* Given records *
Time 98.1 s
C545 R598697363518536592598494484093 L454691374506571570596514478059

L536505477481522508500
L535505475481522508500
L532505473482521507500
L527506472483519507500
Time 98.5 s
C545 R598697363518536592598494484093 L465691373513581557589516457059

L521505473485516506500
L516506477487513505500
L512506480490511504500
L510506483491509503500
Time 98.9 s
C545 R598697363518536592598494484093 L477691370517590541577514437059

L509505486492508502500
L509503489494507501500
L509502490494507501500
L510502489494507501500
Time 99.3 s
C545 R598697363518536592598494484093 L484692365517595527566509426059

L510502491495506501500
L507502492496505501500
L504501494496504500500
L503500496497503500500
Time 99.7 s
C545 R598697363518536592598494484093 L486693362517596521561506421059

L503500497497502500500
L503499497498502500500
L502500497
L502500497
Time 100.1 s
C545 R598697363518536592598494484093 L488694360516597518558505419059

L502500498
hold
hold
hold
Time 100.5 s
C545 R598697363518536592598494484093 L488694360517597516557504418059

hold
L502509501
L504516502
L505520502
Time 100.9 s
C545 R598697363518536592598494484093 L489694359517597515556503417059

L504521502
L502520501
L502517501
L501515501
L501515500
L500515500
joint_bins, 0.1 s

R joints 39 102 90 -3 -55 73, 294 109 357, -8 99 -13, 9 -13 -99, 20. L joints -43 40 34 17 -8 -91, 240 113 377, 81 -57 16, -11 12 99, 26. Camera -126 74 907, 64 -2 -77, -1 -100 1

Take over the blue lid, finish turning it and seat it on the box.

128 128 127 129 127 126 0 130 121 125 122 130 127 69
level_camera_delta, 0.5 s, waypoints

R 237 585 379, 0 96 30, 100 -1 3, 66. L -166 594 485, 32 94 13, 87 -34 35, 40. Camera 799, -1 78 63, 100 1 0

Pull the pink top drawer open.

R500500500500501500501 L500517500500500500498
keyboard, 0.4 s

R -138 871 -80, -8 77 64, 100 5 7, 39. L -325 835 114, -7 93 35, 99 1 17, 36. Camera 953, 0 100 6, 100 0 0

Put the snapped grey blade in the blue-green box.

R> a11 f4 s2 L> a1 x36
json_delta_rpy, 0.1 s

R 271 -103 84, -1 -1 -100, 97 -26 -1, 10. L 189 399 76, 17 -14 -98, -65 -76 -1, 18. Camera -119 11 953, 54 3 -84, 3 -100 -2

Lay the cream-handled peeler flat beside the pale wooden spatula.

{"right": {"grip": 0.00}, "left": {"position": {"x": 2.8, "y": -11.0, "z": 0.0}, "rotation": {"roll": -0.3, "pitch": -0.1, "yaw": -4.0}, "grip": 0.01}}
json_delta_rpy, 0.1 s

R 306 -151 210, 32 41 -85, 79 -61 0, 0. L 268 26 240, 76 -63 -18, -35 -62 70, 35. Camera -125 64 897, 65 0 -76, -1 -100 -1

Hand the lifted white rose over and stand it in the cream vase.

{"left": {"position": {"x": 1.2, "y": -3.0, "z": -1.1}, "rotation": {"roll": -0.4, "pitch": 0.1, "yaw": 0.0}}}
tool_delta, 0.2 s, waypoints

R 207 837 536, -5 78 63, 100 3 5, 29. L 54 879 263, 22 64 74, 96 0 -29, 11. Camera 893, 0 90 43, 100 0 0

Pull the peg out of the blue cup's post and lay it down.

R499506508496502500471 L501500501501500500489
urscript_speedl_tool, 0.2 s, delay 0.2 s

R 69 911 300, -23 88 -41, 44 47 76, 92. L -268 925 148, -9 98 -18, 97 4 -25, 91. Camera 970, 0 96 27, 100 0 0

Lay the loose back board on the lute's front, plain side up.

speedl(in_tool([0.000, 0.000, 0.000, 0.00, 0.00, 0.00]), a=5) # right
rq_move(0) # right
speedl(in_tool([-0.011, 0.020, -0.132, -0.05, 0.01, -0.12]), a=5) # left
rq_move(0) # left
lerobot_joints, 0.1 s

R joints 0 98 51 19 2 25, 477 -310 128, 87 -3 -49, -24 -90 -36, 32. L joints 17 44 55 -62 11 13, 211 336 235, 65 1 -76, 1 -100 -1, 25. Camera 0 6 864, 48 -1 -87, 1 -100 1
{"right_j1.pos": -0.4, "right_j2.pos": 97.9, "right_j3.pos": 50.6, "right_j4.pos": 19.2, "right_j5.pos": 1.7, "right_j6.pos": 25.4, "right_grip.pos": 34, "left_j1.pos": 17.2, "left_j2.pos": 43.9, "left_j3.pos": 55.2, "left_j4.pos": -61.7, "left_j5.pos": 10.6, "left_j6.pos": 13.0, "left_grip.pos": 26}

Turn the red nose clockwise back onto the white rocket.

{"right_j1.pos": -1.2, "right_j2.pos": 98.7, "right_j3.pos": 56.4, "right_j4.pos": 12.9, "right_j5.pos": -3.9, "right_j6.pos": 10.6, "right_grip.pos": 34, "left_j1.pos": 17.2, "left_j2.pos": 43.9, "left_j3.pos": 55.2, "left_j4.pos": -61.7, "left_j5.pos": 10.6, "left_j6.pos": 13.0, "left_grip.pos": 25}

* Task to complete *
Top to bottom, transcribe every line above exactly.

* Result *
Time 98.1 s
C545 R598697363518536592598494484093 L454691374506571570596514478059

L536505477481522508500
L535505475481522508500
L532505473482521507500
L527506472483519507500
Time 98.5 s
C545 R598697363518536592598494484093 L465691373513581557589516457059

L521505473485516506500
L516506477487513505500
L512506480490511504500
L510506483491509503500
Time 98.9 s
C545 R598697363518536592598494484093 L477691370517590541577514437059

L509505486492508502500
L509503489494507501500
L509502490494507501500
L510502489494507501500
Time 99.3 s
C545 R598697363518536592598494484093 L484692365517595527566509426059

L510502491495506501500
L507502492496505501500
L504501494496504500500
L503500496497503500500
Time 99.7 s
C545 R598697363518536592598494484093 L486693362517596521561506421059

L503500497497502500500
L503499497498502500500
L502500497
L502500497
Time 100.1 s
C545 R598697363518536592598494484093 L488694360516597518558505419059

L502500498
hold
hold
hold
Time 100.5 s
C545 R598697363518536592598494484093 L488694360517597516557504418059

hold
L502509501
L504516502
L505520502
Time 100.9 s
C545 R598697363518536592598494484093 L489694359517597515556503417059

L504521502
L502520501
L502517501
L501515501
L501515500
L500515500
joint_bins, 0.1 s

R joints 39 102 90 -3 -55 73, 294 109 357, -8 99 -13, 9 -13 -99, 20. L joints -43 40 34 17 -8 -91, 240 113 377, 81 -57 16, -11 12 99, 26. Camera -126 74 907, 64 -2 -77, -1 -100 1

Take over the blue lid, finish turning it and seat it on the box.

128 128 127 129 127 126 0 130 121 125 122 130 127 69
level_camera_delta, 0.5 s, waypoints

R 237 585 379, 0 96 30, 100 -1 3, 66. L -166 594 485, 32 94 13, 87 -34 35, 40. Camera 799, -1 78 63, 100 1 0

Pull the pink top drawer open.

R500500500500501500501 L500517500500500500498
keyboard, 0.4 s

R -138 871 -80, -8 77 64, 100 5 7, 39. L -325 835 114, -7 93 35, 99 1 17, 36. Camera 953, 0 100 6, 100 0 0

Put the snapped grey blade in the blue-green box.

R> a11 f4 s2 L> a1 x36
json_delta_rpy, 0.1 s

R 271 -103 84, -1 -1 -100, 97 -26 -1, 10. L 189 399 76, 17 -14 -98, -65 -76 -1, 18. Camera -119 11 953, 54 3 -84, 3 -100 -2

Lay the cream-handled peeler flat beside the pale wooden spatula.

{"right": {"grip": 0.00}, "left": {"position": {"x": 2.8, "y": -11.0, "z": 0.0}, "rotation": {"roll": -0.3, "pitch": -0.1, "yaw": -4.0}, "grip": 0.01}}
json_delta_rpy, 0.1 s

R 306 -151 210, 32 41 -85, 79 -61 0, 0. L 268 26 240, 76 -63 -18, -35 -62 70, 35. Camera -125 64 897, 65 0 -76, -1 -100 -1

Hand the lifted white rose over and stand it in the cream vase.

{"left": {"position": {"x": 1.2, "y": -3.0, "z": -1.1}, "rotation": {"roll": -0.4, "pitch": 0.1, "yaw": 0.0}}}
tool_delta, 0.2 s, waypoints

R 207 837 536, -5 78 63, 100 3 5, 29. L 54 879 263, 22 64 74, 96 0 -29, 11. Camera 893, 0 90 43, 100 0 0

Pull the peg out of the blue cup's post and lay it down.

R499506508496502500471 L501500501501500500489
urscript_speedl_tool, 0.2 s, delay 0.2 s

R 69 911 300, -23 88 -41, 44 47 76, 92. L -268 925 148, -9 98 -18, 97 4 -25, 91. Camera 970, 0 96 27, 100 0 0

Lay the loose back board on the lute's front, plain side up.

speedl(in_tool([0.000, 0.000, 0.000, 0.00, 0.00, 0.00]), a=5) # right
rq_move(0) # right
speedl(in_tool([-0.011, 0.020, -0.132, -0.05, 0.01, -0.12]), a=5) # left
rq_move(0) # left
lerobot_joints, 0.1 s

R joints 0 98 51 19 2 25, 477 -310 128, 87 -3 -49, -24 -90 -36, 32. L joints 17 44 55 -62 11 13, 211 336 235, 65 1 -76, 1 -100 -1, 25. Camera 0 6 864, 48 -1 -87, 1 -100 1
{"right_j1.pos": -0.4, "right_j2.pos": 97.9, "right_j3.pos": 50.6, "right_j4.pos": 19.2, "right_j5.pos": 1.7, "right_j6.pos": 25.4, "right_grip.pos": 34, "left_j1.pos": 17.2, "left_j2.pos": 43.9, "left_j3.pos": 55.2, "left_j4.pos": -61.7, "left_j5.pos": 10.6, "left_j6.pos": 13.0, "left_grip.pos": 26}

Turn the red nose clockwise back onto the white rocket.

{"right_j1.pos": -1.2, "right_j2.pos": 98.7, "right_j3.pos": 56.4, "right_j4.pos": 12.9, "right_j5.pos": -3.9, "right_j6.pos": 10.6, "right_grip.pos": 34, "left_j1.pos": 17.2, "left_j2.pos": 43.9, "left_j3.pos": 55.2, "left_j4.pos": -61.7, "left_j5.pos": 10.6, "left_j6.pos": 13.0, "left_grip.pos": 25}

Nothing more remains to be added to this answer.